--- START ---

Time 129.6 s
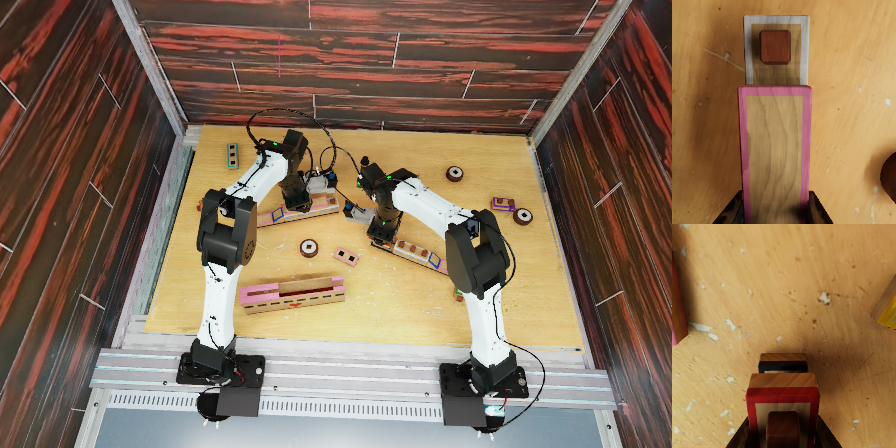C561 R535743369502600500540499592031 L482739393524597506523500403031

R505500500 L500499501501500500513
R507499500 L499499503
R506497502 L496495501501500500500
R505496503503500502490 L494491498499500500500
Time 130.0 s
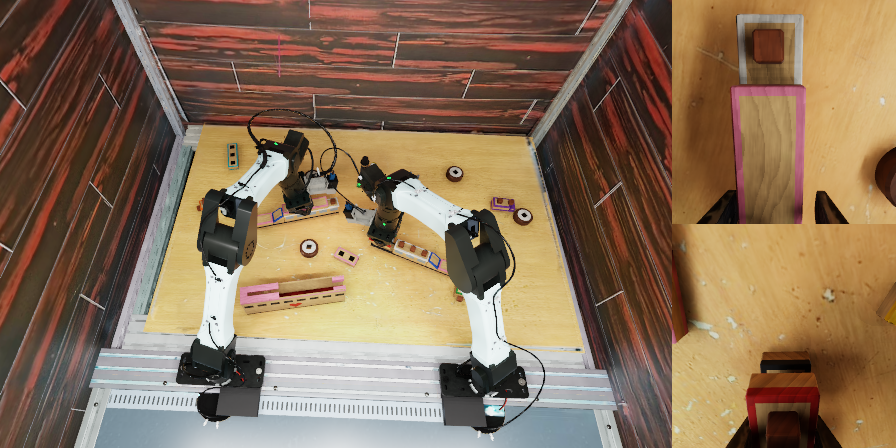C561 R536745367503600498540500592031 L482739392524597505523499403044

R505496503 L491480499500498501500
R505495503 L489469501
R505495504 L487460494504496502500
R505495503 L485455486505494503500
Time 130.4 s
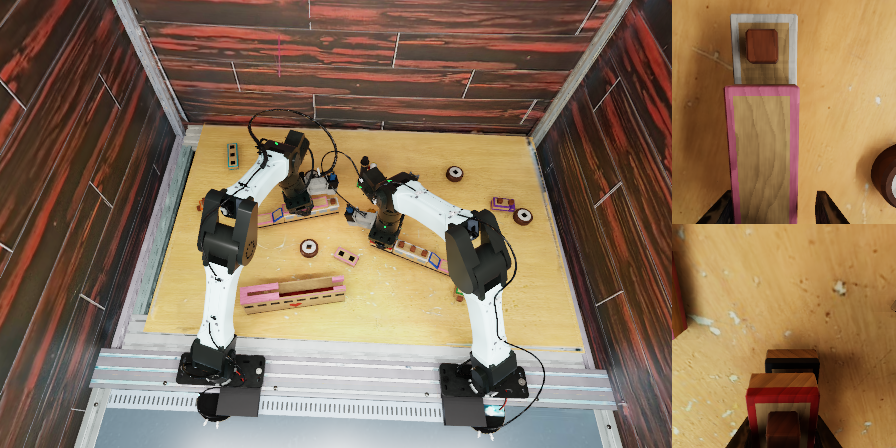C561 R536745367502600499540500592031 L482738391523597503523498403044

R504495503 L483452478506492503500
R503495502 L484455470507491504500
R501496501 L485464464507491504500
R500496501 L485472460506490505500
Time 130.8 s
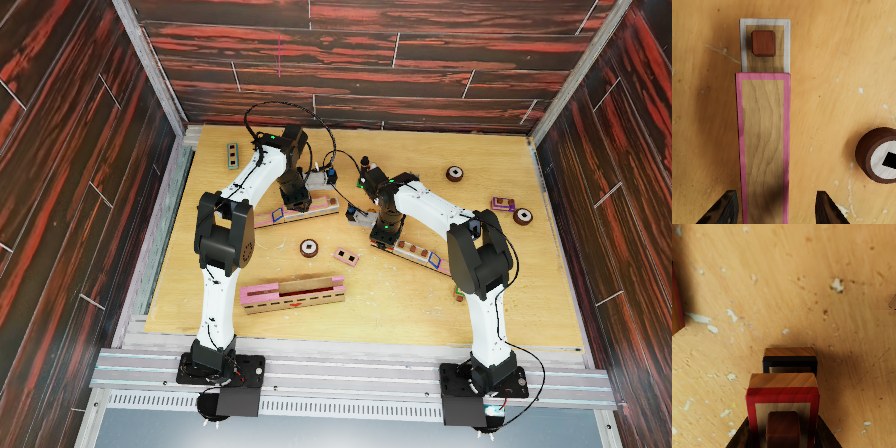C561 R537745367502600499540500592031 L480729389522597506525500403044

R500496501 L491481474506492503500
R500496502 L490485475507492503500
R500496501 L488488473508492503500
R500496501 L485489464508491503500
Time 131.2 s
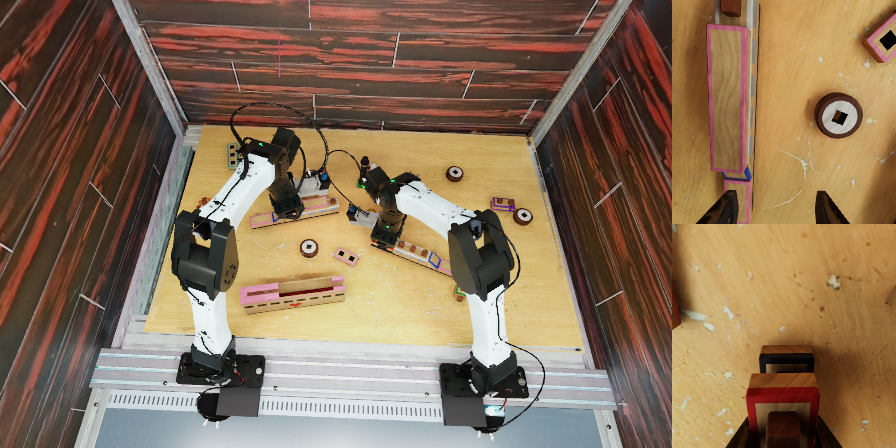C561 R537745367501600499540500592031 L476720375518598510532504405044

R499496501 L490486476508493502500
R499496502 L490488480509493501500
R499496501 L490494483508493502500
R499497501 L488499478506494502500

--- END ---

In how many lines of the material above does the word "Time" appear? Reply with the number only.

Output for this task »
5